A US court has approved a plan for FTX, the defunct cryptocurrency exchange, to pay back billions of dollars to its customers.
This decision comes almost two years after FTX filed for bankruptcy in November 2022, when it collapsed following major financial mismanagement by its founder, Sam Bankman-Fried.
The approval, given by US Bankruptcy Judge John Dorsey on 7 October, allows FTX to use up to $16.5 billion of recovered funds to repay customers who lost their money.
Judge Dorsey called the case “a model” for handling complicated bankruptcy cases under Chapter 11 of the US Bankruptcy Code.
The plan involves various settlements with FTX customers, creditors, US government agencies, and liquidators working outside of the country. These settlements ensure that FTX customers will be prioritised for repayment over fines or taxes owed to regulators.
FTX’s current CEO, John J. Ray III, described the court’s approval as an important step toward making repayments.
“The Court’s confirmation of our Plan is a significant milestone on our pathway to distributing cash to customers and creditors”, said Ray.
Customers to recover 119%, but concerns remain
The court-approved plan will allow FTX to repay 98% of the claims made by users, which amounts to about 119% of the value in their accounts at the time the company went bankrupt.
FTX estimates that it will have between $14.7 billion and $16.5 billion available to repay its customers, making this one of the largest bankruptcy asset distributions in history.
However, not everyone is happy with the plan. Many customers are frustrated because the repayment is based on the value of cryptocurrencies in November 2022.
At that time, Bitcoin ($BTC) was worth around $16,000. As of now, Bitcoin’s value has surged to over $63,000, leaving some customers feeling they missed out on significant gains in the market since the company collapsed.
David Adler, a lawyer representing some of the unhappy creditors, explained: “Customers are struggling to accept that they are receiving a full recovery based on prices from when FTX collapsed, not today’s significantly higher market value”.
FTX has responded to these concerns, explaining that the original cryptocurrency assets customers deposited can’t be returned because those assets were misused by Bankman-Fried and his company, Alameda Research.
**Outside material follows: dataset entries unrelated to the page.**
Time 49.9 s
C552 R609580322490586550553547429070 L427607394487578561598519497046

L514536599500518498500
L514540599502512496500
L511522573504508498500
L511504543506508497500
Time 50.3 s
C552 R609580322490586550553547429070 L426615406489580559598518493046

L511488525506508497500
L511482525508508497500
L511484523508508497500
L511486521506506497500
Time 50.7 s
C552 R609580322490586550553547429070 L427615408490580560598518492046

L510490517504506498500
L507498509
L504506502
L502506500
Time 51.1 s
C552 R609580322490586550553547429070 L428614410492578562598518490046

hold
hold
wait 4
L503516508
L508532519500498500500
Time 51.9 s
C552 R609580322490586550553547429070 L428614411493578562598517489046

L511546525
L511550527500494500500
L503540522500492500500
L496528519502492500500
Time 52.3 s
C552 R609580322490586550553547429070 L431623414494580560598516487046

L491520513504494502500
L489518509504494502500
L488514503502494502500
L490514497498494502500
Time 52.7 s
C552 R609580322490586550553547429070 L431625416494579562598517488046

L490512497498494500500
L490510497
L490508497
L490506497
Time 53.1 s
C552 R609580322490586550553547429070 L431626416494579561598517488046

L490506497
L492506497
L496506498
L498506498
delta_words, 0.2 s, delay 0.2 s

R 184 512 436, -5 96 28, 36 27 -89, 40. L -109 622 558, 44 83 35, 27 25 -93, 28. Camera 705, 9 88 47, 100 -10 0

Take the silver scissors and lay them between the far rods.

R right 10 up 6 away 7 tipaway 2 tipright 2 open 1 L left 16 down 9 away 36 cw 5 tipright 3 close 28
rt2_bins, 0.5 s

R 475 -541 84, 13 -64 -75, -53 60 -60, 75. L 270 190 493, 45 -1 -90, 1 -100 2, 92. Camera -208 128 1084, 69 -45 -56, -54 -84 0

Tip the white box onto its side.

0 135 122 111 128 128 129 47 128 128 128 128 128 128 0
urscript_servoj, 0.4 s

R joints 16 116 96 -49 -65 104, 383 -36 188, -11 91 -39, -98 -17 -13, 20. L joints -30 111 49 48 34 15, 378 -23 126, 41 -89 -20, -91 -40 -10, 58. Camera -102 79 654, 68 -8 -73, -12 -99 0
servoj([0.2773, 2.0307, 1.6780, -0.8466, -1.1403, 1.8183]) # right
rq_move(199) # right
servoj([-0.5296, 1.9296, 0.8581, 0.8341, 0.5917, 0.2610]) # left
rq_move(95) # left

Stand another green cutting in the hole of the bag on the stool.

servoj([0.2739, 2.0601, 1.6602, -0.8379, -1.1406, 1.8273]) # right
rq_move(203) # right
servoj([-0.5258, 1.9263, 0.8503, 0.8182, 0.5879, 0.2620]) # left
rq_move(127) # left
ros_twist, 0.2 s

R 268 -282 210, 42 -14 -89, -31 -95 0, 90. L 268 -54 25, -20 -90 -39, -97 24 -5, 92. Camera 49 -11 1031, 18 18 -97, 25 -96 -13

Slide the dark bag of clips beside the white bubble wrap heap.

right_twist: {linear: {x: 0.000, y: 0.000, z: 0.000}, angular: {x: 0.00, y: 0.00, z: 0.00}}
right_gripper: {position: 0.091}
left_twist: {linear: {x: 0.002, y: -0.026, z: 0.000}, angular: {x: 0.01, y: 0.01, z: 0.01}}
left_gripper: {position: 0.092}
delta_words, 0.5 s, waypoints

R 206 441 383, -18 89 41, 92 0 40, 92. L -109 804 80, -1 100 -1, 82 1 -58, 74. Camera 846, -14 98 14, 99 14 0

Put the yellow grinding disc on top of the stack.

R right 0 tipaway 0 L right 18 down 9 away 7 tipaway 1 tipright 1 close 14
Legal issues and recovery efforts continue
FTX’s collapse led to several criminal charges and civil lawsuits against those involved. Sam Bankman-Fried was sentenced to 25 years in prison for stealing customer funds and using them to make risky investments through his hedge fund, Alameda Research.
He is currently appealing his conviction. Former Alameda Research CEO, Caroline Ellison, was also sentenced to two years in prison for her role in the fraud.
The company is still in discussions with the US Department of Justice over $1 billion in funds that were seized as part of the criminal case against Bankman-Fried. Some of this money could go to FTX shareholders, who rarely receive anything in bankruptcy cases.
Court documents suggest that shareholders could receive as much as $230 million from these funds.
In addition to recovering customer funds, FTX has also managed to raise money by selling off its investments in other companies. This includes the sale of its stake in an AI startup called Anthropic.
Ray praised the hard work of the professionals involved in this recovery effort, saying, “Today’s success is a result of the hard work and expertise of the professionals involved in this case, who have managed to recover billions by reconstructing FTX’s financial records and gathering assets globally”.
FTX has not yet confirmed when it will start distributing the funds to its users. There were false rumours circulating in September that suggested the repayments had already begun.
When these billions of dollars are eventually returned to crypto users, it could have a significant impact on the cryptocurrency market, much like the repayments made in the Mt. Gox case earlier in 2024.